DÉCLARATIONS DE SÉNATEURS — Les promesses brisées du Canada
3 juin 2026
Honorables sénateurs, je prends la parole, comme je le fais souvent, pour attirer l’attention sur un autre problème au sujet duquel je cherche des réponses depuis près de trois ans.
Le problème dont je parle ne se limite pas à l’emplacement des bureaux des contrôleurs des armes à feu. Il ne s’agit pas non plus de savoir si le gouvernement a respecté son engagement de nommer des contrôleurs des armes à feu résidents dans les trois territoires. Il s’agit de quelque chose de beaucoup plus troublant. Il s’agit de l’incapacité répétée du Canada à donner suite à ses propres conclusions, à honorer ses propres engagements et à répondre aux attentes qu’il crée.
La pire injustice, ce n’est pas que les peuples autochtones n’ont pas été entendus, c’est qu’ils l’ont été pendant des générations. Leurs paroles existent. Les preuves existent. Les recommandations existent. Les engagements existent.

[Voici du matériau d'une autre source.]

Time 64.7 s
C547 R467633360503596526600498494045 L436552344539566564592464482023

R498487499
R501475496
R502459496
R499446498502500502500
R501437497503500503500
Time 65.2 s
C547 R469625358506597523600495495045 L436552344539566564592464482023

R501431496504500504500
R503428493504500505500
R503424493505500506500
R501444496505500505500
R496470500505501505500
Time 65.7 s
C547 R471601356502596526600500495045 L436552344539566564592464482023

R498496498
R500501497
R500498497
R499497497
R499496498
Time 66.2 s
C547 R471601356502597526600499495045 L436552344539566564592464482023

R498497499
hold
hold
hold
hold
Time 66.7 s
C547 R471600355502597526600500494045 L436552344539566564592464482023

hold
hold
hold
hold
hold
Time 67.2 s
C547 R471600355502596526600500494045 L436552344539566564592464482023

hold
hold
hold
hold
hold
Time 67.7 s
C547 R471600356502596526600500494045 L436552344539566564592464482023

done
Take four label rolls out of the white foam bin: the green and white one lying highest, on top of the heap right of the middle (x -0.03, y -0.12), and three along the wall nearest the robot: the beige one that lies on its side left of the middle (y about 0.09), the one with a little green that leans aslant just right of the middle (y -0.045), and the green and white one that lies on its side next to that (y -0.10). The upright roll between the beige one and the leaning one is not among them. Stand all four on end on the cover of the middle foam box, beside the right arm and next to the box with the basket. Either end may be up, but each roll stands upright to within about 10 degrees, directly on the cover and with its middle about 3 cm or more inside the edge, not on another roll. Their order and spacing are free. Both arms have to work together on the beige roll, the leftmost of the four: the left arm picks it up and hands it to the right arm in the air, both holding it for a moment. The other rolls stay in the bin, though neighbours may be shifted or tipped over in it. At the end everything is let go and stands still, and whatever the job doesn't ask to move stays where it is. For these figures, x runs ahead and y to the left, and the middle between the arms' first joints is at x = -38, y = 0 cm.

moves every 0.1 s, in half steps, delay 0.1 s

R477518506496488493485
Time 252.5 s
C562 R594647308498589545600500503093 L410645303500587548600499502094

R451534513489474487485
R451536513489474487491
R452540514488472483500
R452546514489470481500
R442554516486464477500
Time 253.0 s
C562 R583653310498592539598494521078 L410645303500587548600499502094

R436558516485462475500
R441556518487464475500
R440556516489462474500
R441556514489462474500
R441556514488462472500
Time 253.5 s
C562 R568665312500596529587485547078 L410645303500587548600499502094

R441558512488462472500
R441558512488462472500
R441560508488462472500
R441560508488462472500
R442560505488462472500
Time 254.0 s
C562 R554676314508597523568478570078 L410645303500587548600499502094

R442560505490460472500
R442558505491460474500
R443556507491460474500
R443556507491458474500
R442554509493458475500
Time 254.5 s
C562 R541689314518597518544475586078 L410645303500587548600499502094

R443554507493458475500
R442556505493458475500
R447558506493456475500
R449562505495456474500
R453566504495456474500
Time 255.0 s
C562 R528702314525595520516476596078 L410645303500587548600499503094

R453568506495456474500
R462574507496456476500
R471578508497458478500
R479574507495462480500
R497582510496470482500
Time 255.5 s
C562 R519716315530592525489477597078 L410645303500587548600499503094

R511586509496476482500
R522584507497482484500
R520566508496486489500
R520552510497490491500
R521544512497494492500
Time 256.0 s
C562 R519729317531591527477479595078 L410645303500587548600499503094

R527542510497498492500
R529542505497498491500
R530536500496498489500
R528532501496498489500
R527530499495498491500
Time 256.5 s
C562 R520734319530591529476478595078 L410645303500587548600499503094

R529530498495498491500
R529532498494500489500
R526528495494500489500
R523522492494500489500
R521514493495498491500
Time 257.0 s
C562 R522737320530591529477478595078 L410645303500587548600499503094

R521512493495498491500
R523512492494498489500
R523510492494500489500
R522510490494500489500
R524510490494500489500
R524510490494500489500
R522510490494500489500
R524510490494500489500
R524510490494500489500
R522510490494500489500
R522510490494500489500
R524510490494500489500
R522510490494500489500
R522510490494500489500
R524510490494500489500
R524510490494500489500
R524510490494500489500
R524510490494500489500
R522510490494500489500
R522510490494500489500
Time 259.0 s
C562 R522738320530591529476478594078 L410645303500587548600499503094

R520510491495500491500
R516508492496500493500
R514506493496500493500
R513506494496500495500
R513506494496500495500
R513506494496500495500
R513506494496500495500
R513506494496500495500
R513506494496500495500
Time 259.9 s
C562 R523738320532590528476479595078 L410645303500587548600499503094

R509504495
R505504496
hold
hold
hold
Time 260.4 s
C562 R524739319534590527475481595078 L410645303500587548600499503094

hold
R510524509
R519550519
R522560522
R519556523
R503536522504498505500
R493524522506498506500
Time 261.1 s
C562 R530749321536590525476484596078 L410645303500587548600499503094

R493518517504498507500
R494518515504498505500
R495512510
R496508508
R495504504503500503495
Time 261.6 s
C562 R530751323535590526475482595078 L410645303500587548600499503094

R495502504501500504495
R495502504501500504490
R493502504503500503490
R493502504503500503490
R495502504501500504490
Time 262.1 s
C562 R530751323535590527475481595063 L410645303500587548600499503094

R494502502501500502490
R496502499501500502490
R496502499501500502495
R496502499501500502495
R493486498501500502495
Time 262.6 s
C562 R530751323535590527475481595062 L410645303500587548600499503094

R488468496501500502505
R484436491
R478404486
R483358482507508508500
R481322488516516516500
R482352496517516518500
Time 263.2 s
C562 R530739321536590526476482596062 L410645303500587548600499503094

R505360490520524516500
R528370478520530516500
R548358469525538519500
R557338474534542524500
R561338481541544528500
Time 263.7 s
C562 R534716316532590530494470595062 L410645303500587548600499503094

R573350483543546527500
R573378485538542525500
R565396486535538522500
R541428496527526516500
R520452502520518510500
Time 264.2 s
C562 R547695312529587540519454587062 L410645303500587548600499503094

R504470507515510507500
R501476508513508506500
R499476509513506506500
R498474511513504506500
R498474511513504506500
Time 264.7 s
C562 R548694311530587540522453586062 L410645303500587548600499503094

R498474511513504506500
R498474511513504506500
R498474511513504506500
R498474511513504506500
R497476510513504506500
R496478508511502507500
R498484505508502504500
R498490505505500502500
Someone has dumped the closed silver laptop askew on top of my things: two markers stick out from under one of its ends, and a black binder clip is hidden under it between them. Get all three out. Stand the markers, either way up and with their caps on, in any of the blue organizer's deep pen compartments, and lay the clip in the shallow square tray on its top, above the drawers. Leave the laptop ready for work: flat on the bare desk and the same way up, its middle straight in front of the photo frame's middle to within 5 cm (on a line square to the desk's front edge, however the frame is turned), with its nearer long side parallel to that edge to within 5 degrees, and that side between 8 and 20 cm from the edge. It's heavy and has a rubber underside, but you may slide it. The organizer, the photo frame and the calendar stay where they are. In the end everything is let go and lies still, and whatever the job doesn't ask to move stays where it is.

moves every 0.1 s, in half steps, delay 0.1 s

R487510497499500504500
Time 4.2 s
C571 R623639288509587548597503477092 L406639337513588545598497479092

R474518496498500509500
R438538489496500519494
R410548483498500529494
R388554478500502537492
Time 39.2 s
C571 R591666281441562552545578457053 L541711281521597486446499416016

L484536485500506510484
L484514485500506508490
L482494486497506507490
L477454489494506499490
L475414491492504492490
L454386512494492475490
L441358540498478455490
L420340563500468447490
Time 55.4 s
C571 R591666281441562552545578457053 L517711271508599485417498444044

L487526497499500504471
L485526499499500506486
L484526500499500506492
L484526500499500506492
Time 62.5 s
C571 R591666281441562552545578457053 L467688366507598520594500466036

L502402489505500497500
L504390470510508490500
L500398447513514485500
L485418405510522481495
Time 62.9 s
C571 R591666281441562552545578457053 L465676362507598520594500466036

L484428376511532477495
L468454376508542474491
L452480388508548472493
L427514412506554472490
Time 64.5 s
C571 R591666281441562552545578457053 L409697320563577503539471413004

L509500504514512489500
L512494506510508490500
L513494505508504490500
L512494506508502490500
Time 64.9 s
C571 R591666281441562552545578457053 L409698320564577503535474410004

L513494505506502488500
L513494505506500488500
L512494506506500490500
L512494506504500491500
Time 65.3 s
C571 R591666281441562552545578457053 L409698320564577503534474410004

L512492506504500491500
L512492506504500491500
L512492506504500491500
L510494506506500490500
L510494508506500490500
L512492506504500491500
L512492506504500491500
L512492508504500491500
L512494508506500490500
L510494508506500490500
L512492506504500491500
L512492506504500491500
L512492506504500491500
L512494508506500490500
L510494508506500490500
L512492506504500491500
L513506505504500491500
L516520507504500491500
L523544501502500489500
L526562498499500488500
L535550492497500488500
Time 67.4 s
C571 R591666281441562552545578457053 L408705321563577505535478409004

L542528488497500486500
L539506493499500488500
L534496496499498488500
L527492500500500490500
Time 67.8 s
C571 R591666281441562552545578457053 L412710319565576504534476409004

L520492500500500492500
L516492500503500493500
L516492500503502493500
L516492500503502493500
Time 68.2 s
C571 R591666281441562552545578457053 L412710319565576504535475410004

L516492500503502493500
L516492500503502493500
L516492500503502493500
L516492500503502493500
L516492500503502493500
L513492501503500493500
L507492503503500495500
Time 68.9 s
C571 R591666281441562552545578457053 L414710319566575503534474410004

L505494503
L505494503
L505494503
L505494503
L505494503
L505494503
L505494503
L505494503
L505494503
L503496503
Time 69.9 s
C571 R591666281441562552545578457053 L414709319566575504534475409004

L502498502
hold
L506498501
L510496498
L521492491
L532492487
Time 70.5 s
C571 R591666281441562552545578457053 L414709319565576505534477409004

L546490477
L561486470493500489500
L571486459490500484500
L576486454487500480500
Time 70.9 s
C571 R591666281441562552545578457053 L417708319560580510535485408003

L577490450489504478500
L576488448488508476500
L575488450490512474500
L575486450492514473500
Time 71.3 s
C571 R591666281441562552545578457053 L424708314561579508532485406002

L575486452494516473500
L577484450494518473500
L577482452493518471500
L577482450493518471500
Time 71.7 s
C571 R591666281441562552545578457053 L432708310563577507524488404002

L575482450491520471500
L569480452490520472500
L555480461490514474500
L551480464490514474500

L’article 35 de la Loi constitutionnelle, les traités historiques et modernes, la Déclaration des Nations Unies sur les droits des peuples autochtones, les appels à l’action de la Commission de vérité et réconciliation et les appels à la justice de l’Enquête nationale sur les femmes et les filles autochtones disparues et assassinées existent.
Les peuples autochtones ne devraient pas avoir à relever les injustices, à prouver leur existence, à proposer des solutions, puis à passer des générations à plaider pour que les gouvernements remplissent les obligations qu’ils ont déjà reconnues à cet égard.
Un engagement ne devrait pas nécessiter une vie de militantisme pour se concrétiser. La réconciliation ne peut pas signifier que les peuples autochtones portent à la fois le fardeau de souffrir de l’iniquité et celui d’exiger sa correction.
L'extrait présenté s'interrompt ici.